Usually there is more than one template to be fitted to the data. Let’s see what happens if we allow combinations of model A and B:
mix_model = likelihood.TemplatePredictor([modelA, modelB])
calc_mix = calc.compose(mix_model)
ret = maxi.maximize_log_likelihood(calc_mix)
print(ret)
fun: 23.818800345296474
log_likelihood: -23.818800345296474
lowest_optimization_result: fun: 23.818800345296474
hess_inv: <2x2 LbfgsInvHessProduct with dtype=float64>
jac: array([0.00000000e+00, 2.84216869e-06])
message: 'CONVERGENCE: NORM_OF_PROJECTED_GRADIENT_<=_PGTOL'
nfev: 87
nit: 4
njev: 29
status: 0
success: True
x: array([351.46741373, 601.38025556])
message: ['requested number of basinhopping iterations completed successfully']
minimization_failures: 0
nfev: 273
nit: 10
njev: 91
success: True
x: array([351.46741373, 601.38025556])
test = likelihood.HypothesisTester(calc_mix)
print(test.max_likelihood_p_value())
0.664
The two parameters of this new combined model are the weights of model A and B respectively. This allows a contribution of model A in the maximum likelihood solution.
It might be useful to calculate a confidence interval for a parameter embedded in a larger hypothesis with more parameters.

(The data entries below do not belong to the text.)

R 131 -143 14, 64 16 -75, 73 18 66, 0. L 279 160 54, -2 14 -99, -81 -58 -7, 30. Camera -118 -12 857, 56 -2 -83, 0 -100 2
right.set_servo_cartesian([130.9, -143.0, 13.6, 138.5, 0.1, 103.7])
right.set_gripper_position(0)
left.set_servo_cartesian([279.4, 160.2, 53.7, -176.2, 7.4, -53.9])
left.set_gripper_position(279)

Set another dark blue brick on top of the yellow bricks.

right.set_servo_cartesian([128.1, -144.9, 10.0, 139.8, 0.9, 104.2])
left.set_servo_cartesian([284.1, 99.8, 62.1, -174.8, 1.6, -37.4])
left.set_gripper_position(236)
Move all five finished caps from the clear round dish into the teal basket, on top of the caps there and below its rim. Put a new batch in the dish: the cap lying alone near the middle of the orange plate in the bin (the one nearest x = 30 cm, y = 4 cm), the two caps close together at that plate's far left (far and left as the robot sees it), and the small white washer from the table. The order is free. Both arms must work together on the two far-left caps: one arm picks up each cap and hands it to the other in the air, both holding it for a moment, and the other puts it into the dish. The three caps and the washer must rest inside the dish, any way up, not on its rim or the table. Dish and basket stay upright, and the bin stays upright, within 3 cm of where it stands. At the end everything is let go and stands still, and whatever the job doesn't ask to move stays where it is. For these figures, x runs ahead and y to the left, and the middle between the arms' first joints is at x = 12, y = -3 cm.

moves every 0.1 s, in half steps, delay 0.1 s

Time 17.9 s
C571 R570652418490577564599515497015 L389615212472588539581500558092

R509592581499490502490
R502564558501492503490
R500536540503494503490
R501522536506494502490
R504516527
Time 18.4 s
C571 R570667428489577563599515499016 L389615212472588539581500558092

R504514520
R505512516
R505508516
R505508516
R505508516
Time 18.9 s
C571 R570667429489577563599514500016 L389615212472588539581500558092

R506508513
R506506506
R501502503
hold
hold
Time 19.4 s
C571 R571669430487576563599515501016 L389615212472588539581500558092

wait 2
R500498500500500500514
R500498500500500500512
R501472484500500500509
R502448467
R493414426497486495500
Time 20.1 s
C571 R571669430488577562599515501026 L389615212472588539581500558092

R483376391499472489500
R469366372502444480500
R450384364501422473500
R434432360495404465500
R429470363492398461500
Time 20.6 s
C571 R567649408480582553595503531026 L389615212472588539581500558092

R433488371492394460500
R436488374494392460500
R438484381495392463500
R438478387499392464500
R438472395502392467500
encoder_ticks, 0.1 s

This can be done by fixing that parameter at different values (reducing the number of free parameters) and calculating the likelihood ratio of this new embedded hypothesis and the embedding original hypothesis. Comparing this likelihood ratio with the expected distribution of likelihood ratios assuming the embedded hypothesis is true yields p-values that can be used to construct the confidence interval:
p_values = []
A_values = np.linspace(0, 1000, 11)
for A in A_values:
p = test.max_likelihood_ratio_p_value((A,None))
print(A, p)
p_values.append(p)
Calculating these might take a while. The method
max_likelihood_ratio_p_value()
fixes the specified parameters and
generates toy data sets at the best fit point of the remaining parameters. It
then computes the maximum likelihoods for both the fixed and unfixed version of
the predictors for all toy data sets. The fraction of toy data sets with an
equal or worse maximum likelihood ratio then the real data is the p-value.

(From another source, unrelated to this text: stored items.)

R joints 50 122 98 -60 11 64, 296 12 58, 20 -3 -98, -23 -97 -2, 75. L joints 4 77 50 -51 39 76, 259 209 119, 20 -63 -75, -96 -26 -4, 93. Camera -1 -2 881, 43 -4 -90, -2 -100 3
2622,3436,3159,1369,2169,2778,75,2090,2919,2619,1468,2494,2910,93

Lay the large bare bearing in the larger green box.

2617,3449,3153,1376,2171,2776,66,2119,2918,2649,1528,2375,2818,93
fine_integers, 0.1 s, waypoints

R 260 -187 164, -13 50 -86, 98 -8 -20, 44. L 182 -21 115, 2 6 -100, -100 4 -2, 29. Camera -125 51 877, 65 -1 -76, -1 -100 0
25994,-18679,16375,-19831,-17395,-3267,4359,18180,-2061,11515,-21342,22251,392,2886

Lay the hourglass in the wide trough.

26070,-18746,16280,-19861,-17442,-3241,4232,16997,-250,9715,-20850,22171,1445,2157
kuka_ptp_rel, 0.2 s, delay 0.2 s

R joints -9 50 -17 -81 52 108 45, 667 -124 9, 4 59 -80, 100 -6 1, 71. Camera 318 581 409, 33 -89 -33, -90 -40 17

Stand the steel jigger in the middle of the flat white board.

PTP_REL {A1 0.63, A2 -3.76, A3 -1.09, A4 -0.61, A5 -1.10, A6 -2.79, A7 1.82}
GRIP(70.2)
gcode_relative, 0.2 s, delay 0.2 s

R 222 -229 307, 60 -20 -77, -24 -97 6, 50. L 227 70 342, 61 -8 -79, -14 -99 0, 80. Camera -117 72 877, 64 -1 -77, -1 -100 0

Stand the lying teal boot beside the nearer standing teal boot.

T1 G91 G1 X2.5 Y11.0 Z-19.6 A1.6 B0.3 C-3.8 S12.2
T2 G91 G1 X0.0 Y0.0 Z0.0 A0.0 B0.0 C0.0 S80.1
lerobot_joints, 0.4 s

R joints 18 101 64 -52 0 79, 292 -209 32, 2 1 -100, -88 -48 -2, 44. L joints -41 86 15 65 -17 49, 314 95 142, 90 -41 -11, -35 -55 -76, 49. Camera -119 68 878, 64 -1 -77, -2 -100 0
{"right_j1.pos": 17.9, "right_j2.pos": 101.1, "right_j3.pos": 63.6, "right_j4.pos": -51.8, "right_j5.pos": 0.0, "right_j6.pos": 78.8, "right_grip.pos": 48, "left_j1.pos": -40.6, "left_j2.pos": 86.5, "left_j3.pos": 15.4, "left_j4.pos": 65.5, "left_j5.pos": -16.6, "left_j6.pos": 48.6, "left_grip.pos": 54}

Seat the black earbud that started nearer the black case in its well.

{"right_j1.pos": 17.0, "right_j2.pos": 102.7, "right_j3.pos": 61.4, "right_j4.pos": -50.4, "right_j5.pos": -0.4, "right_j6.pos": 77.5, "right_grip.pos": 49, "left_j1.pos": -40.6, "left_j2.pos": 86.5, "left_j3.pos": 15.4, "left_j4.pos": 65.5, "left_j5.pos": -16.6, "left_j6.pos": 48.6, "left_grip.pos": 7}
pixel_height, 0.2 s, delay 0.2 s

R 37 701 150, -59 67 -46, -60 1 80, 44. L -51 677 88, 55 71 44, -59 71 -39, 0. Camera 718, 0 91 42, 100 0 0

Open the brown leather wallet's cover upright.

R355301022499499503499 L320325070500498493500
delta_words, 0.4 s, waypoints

This p-value is sometimes called the “profile plug-in p-value”, as one “plugs in” the maximum likelihood estimate of the hypothesis’ (nuisance) parameters to generate the toy data and calculate the p-value. It’s coverage properties are not exact, so care has to be taken to make sure it performs as expected (e.g. by testing it with simulated data).
In the limit of “large statistics”, the maximum log likelihood ratio should be distributed like a chi-square distribution, according to Wilks’ theorem. This can be used to speed up the calculation of p-values considerably, as it skips the generation of fit to toy data sets:
wilks_p_values = []
fine_A_values = np.linspace(0, 1000, 100)
for A in fine_A_values:
p = test.wilks_max_likelihood_ratio_p_value((A,None))
print(A, p)
wilks_p_values.append(p)
This can then be plotted with your usual plotting libraries:
from matplotlib import pyplot as plt
fig, ax = plt.subplots()
ax.set_xlabel("Model A weight")
ax.set_ylabel("p-value")
ax.plot(A_values, p_values, label="Profile plug-in")
ax.plot(fine_A_values, wilks_p_values, label="Wilks")
ax.axvline(ret.x[0], color='k', linestyle='solid')
ax.axhline(0.32, color='k', linestyle='dashed')
ax.axhline(0.05, color='k', linestyle='dashed')
ax.legend(loc='best')
fig.savefig("p-values.png")
The confidence interval is the region of the parameter space with a p-value over the desired test significance. The maximum likelihood solution is shown as vertical line. Please note that this assumes that the full hypothesis with no fixed parameters is true, i.e. that some combination of model A and model B templates actually describes reality.